Crossover 102 - Electronic
Crossovers - Page 4
Odd order filter networks will always introduce a situation
where the output of the network is either +/- 90 degrees out
of phase with the input signal. For instance the 3-rd order
filter will introduce 270 degrees of phase shift, which is
still 90 degrees short of 360. If the output of an electrical
circuit exhibits a 360-degree change in phase, you are essentially
back "In-phase." However the signal does spend a finite amount
of time passing through four high or low pass filter circuit
networks. This is something called group delay (in my day group
delay meant that the band was late). Even though it took a
small amount of time to pass through the filter stages, since
you ultimately made a 360-degree turn, you are now headed in
the same direction; i.e. the output is in-phase with its input.
Even order filter networks will always give you a multiple
of either a 180-degree or 360 degree shift in phase. It is
accepted practice in professional audio that it is desirable
to maintain a unity of phase through out the system, in other
words, the output should be in-phase or headed in the same
direction as the original input signal. When a 2nd order filter
network is introduced, the outputs are 180 degrees out-of-phase.
This is not really a problem, because we can switch or reverse
either the outputs of the crossover circuit itself, or switch
the leads to the loudspeaker itself (but not both), to restore
phase unity. If you try reversing the outputs of an odd order
crossover filter design, since they are going to introduce
a shift in output phase that is some odd number multiple of
90, you are then still dealing with +/- 90 degrees of phase
shift.
Even though Linkwitz and Riley were correct in the areas outlined
in their paper, we continued to use 3 rd order crossover filter
networks (for the most part) throughout the remainder of the
20th century, and into the 21st. The reason is that 2nd order
filters do not offer enough protection for the high frequency
compression driver, and variable fourth order filter circuitry
can be very difficult to accomplish precisely or accurately.

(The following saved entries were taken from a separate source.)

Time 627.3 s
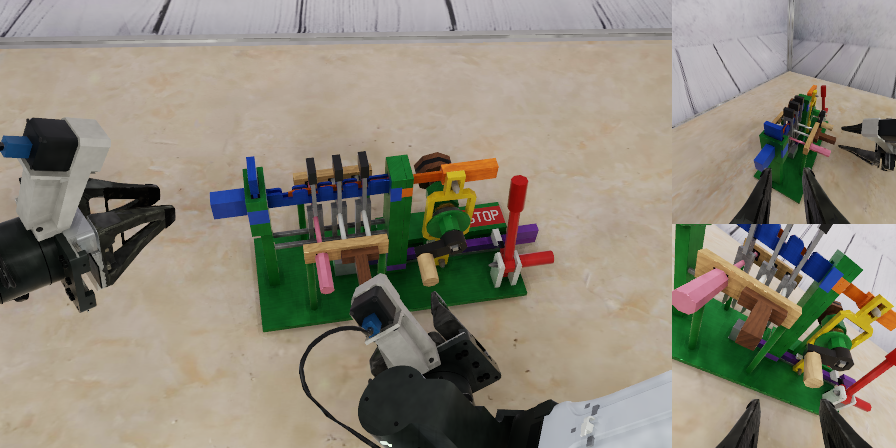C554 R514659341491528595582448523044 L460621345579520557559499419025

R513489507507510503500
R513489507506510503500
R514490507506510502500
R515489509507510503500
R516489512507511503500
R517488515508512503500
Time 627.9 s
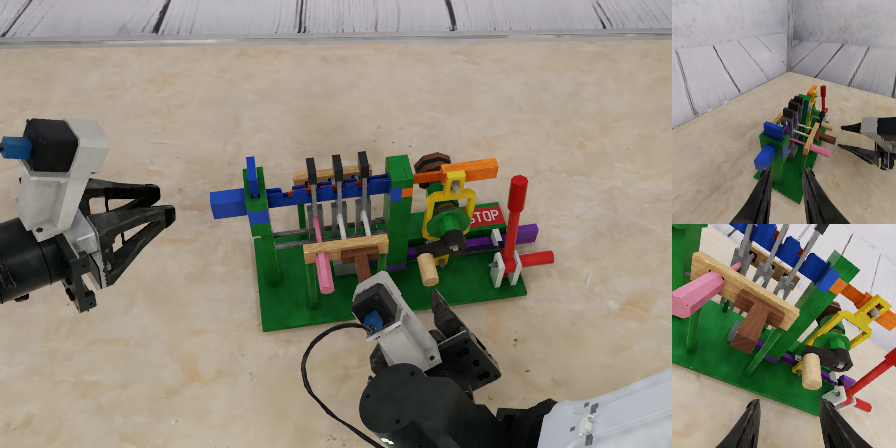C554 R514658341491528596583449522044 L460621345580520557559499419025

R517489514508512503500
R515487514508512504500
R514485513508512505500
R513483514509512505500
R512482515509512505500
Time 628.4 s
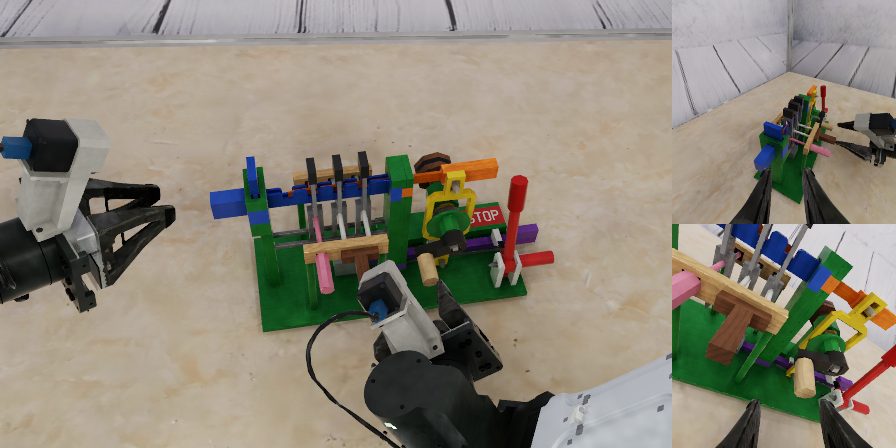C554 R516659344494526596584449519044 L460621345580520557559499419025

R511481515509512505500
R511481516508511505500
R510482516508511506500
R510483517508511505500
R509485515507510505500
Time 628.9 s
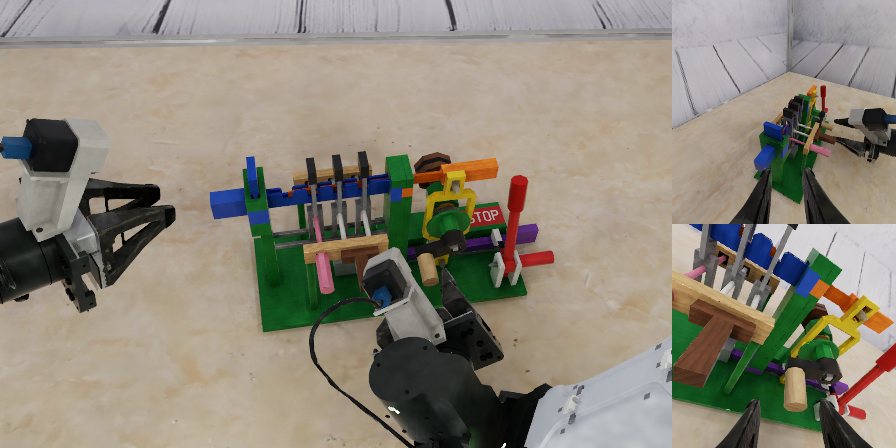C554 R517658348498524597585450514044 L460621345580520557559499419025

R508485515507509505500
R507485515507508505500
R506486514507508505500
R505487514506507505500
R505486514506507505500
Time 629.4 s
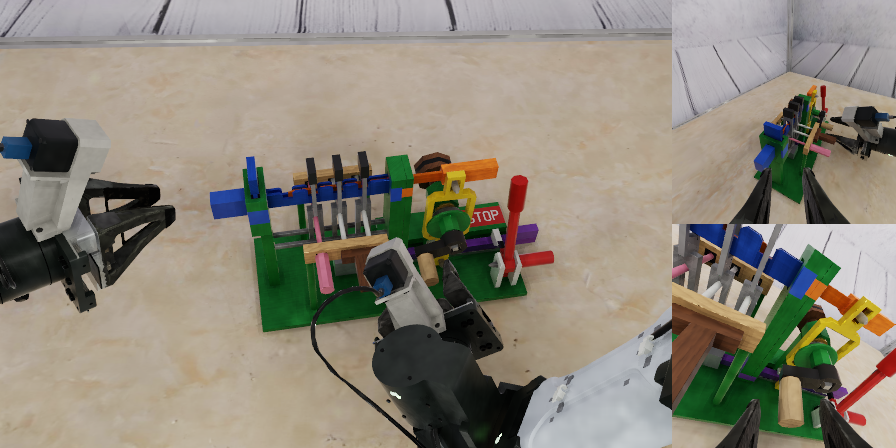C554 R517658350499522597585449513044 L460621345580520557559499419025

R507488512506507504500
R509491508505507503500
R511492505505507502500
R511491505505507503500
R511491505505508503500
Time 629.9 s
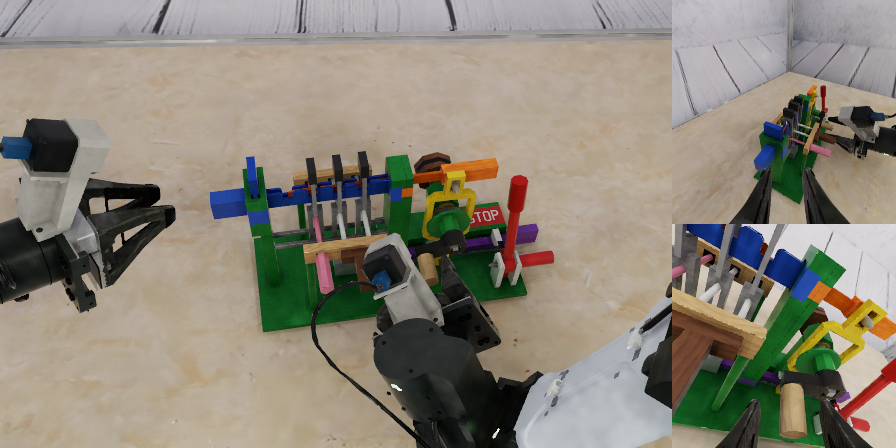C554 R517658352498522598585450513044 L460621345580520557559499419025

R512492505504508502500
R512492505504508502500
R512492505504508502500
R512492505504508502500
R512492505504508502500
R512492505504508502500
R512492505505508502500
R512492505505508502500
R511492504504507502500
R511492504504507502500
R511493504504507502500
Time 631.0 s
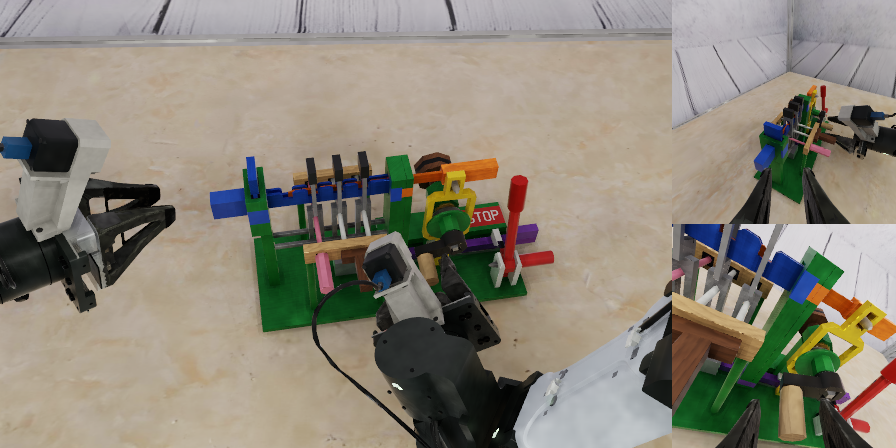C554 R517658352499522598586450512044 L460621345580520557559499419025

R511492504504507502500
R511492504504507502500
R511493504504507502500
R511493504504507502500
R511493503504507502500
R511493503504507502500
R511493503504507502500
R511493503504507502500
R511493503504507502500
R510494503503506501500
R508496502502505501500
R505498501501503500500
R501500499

In the electronic technology, there are controls called potentiometers
that are used as volume or tone controls, as well as to change
a crossover filter frequency. Remember we said if you vary
the R with a fixed value of L or C, you will change the turnover
point or crossover frequency of the filter. To have multiple
poles or orders of filter networks, we repeat the value of
R, L, & C, in each subsequent filter stage or order. The precision
of the filter design depends on the tolerances of these component
values.
There is a special type of potentiometer called a ganged control.

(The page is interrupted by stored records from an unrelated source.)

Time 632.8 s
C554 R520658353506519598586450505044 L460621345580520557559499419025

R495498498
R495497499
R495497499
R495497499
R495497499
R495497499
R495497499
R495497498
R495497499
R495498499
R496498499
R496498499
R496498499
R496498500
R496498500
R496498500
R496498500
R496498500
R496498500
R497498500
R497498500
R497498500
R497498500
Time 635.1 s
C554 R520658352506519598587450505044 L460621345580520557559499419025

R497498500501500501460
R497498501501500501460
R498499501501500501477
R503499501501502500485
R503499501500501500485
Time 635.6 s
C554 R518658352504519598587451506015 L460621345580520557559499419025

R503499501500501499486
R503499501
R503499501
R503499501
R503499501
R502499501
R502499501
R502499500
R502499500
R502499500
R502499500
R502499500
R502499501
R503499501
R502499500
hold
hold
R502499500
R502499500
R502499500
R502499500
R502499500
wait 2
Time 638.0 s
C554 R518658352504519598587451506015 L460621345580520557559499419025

You can have two, three, or even four variable resistors that
are stacked or staged so that you can change the resistance
with a common control shaft that simultaneously moves two,
three, or four wipers or variable resistor contacts. One of
the technological challenges involving variable ganged controls,
is the typical tolerances of each potentiometer stage is usually
no better than 20%.
As a result of the research done by Linkwitz and Riley, we
now have a filter circuit topology that bear their names. Now
you will essentially find identical component values in each
filter stage of both a Butterworth and a Linkwitz Riley filter
network.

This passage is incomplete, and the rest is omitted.